Un monde «est en train de disparaître», celui «qui, après avoir écarté l’attente d’une béatitude éternelle, l’avait sécularisée dans les espoirs d’un bonheur de vivre et de bien vivre ensemble dans un futur prévisible». Ce n’est pas seulement la pandémie mais toutes sortes de signes déjà décelables depuis longtemps qui font du moment actuel «l’acmé du conflit entre l’individu roi (mais nu), auto-entrepreneur de sa vie, et l’État souverain provoquant autant de crainte que de fascination». Pour Jean-Pierre Rive, ce moment pourrait être celui du choix entre deux conceptions de la vie: «’bios’: la vie organique destinée à la disparition et à la reproduction dans la répétition. Et ‘zoé’: la vie toujours nouvelle, créatrice qui, contre la dégradation inéluctable du biologique, persiste et imagine des itinéraires inédits».

Conférence donnée dans le cadre du festival Les chemins de Tolérance, le 7 août 2021 à Valleraugue.

Je ne voudrais pas avancer masqué, donc j’annoncerai d’emblée quelles sont les influences envers lesquelles je suis redevable.

Tout d’abord Jacques Ellul et son complice bordelais Bernard Charbonneau, Ivan Illich. Et plus près de nous: Olivier Rey, Pablo Servigne (adepte de la collapsologie), Jean-Pierre Dupuy et le catastrophisme éclairé, qui signale que si notre ère qualifiée d’anthropocène est menacée d’effondrement, elle réserve des possibilités de renouveau, de renaissance inattendues. Si bien que si la lucidité nous condamne au pessimisme, la volonté (si elle demeure créatrice) nous permet un optimisme qui, sans être béat, ménage un avenir à l’humanité. Je ne vous cacherai pas non plus mon attachement aux travaux de Serge Latouche sur la décroissance et, puisque notre festival a pour emblème Les Lumières en Cévennes, mon tropisme quelque peu rousseauiste. Pour conclure cette série de références, je la complèterai par celle qui me détermine fondamentalement, à savoir le corpus biblique, source incessante de réflexion et de renouvellement de nos imaginaires.

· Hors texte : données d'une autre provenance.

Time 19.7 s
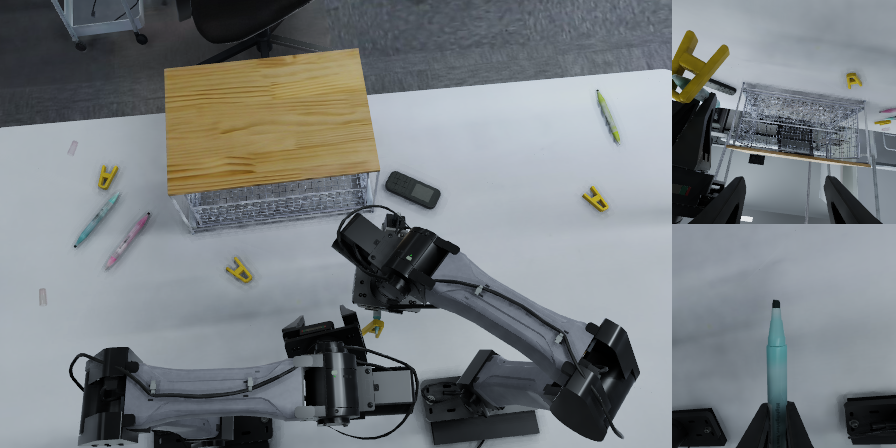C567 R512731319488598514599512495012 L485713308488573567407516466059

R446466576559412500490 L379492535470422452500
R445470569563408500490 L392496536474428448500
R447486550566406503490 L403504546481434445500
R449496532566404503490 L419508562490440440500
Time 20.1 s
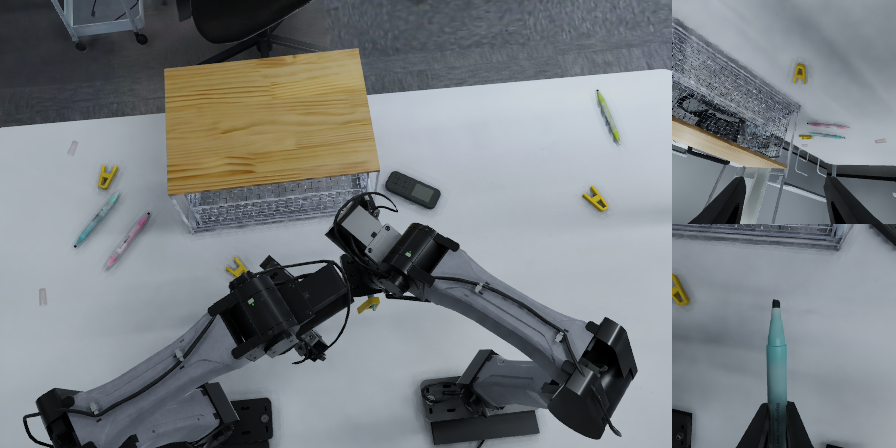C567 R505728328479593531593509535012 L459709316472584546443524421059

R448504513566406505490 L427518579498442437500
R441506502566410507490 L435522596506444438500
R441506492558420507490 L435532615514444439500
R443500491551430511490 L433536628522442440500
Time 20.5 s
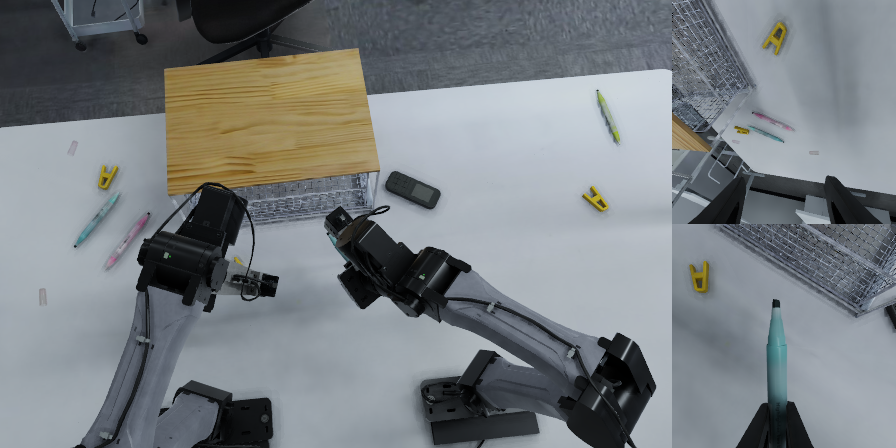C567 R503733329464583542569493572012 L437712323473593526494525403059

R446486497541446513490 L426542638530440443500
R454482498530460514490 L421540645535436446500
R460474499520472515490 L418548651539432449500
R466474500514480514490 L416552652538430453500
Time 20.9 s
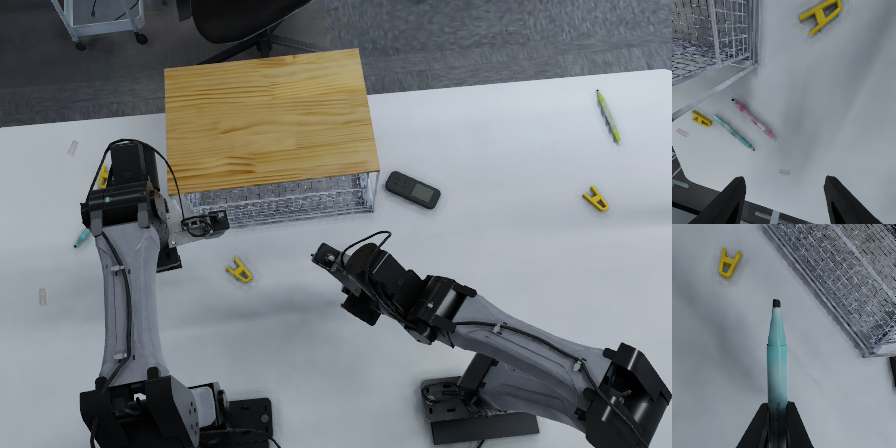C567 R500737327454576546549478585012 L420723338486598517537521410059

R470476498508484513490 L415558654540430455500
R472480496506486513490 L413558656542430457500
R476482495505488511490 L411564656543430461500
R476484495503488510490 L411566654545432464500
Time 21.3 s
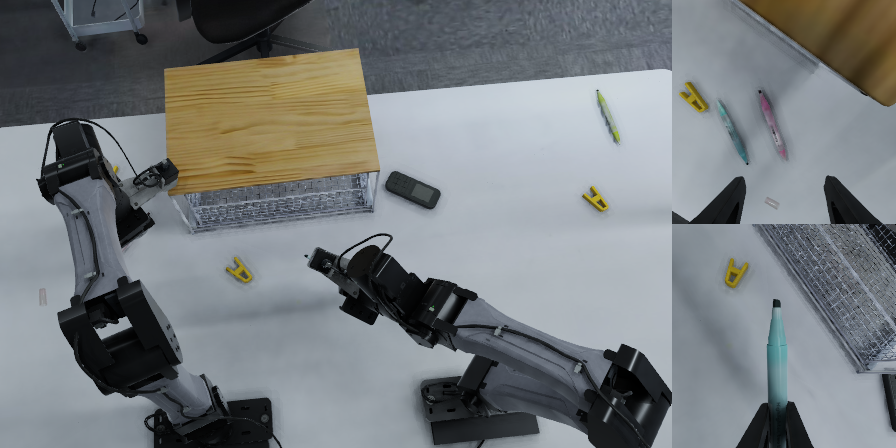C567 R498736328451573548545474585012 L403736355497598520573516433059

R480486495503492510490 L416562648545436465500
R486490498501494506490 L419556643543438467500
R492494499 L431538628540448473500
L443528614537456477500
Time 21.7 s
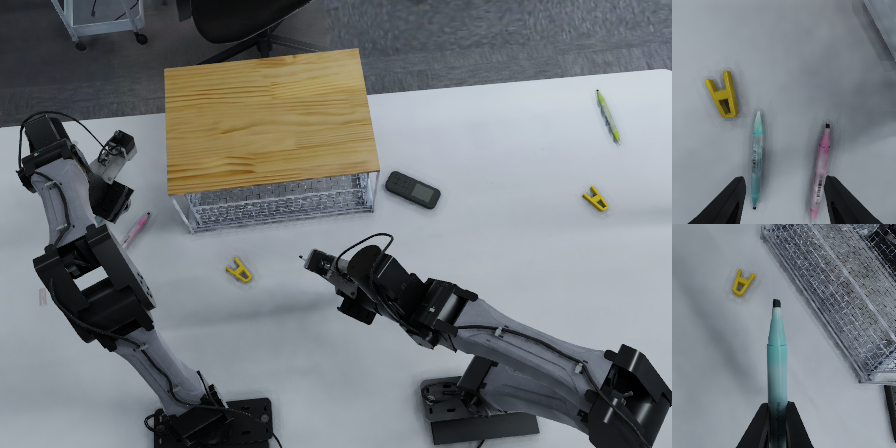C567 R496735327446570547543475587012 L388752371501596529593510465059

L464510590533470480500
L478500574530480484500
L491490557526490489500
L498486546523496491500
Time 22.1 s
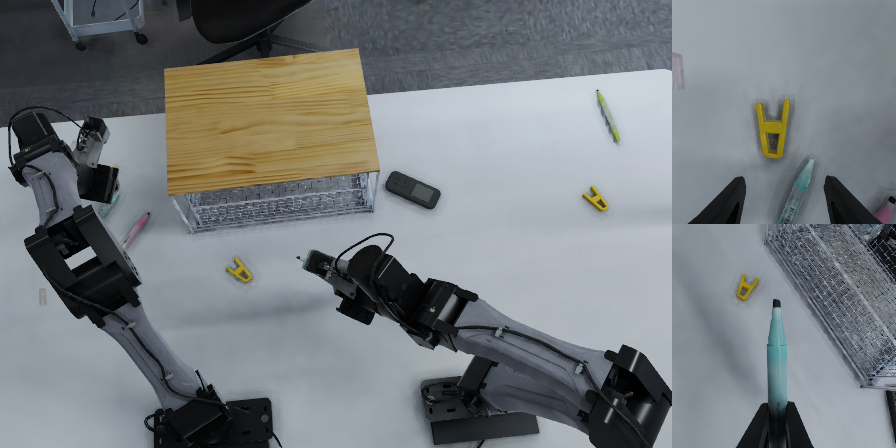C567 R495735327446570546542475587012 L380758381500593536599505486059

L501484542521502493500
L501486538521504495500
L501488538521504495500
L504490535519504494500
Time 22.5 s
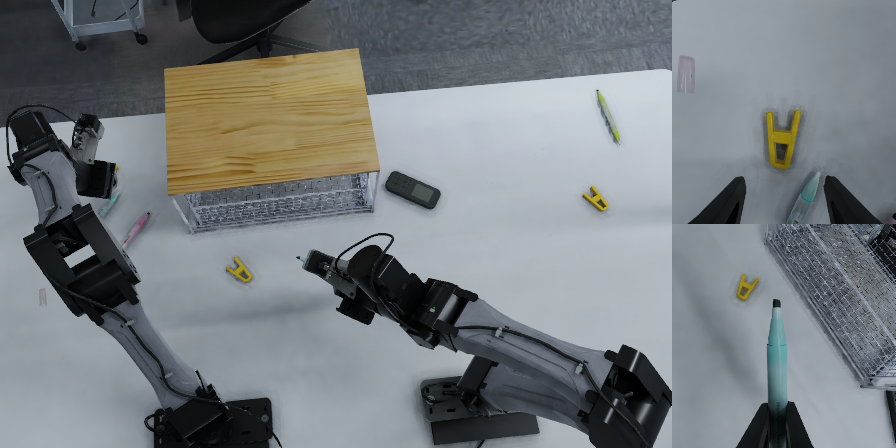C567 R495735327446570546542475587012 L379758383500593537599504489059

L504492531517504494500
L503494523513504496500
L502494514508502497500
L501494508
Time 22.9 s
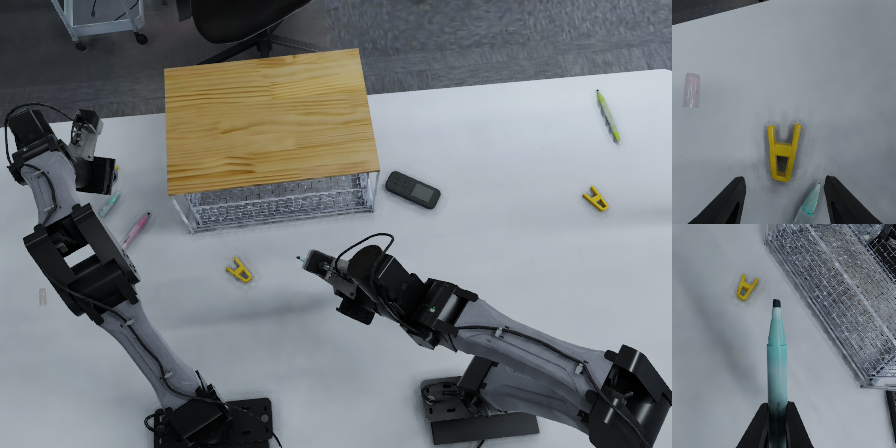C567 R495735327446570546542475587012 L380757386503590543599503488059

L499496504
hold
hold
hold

Pour développer le thème de cette conférence, je m’appliquerai à commenter le texte de présentation dans le livret du Festival.

«Les dangers multiples menaçant les démocraties, pandémies, réchauffement climatique, terrorisme, guerres nucléaires mettent à rude épreuve notre vie commune. Le moins d’État souvent mis en avant dans les sociétés libérales se  […]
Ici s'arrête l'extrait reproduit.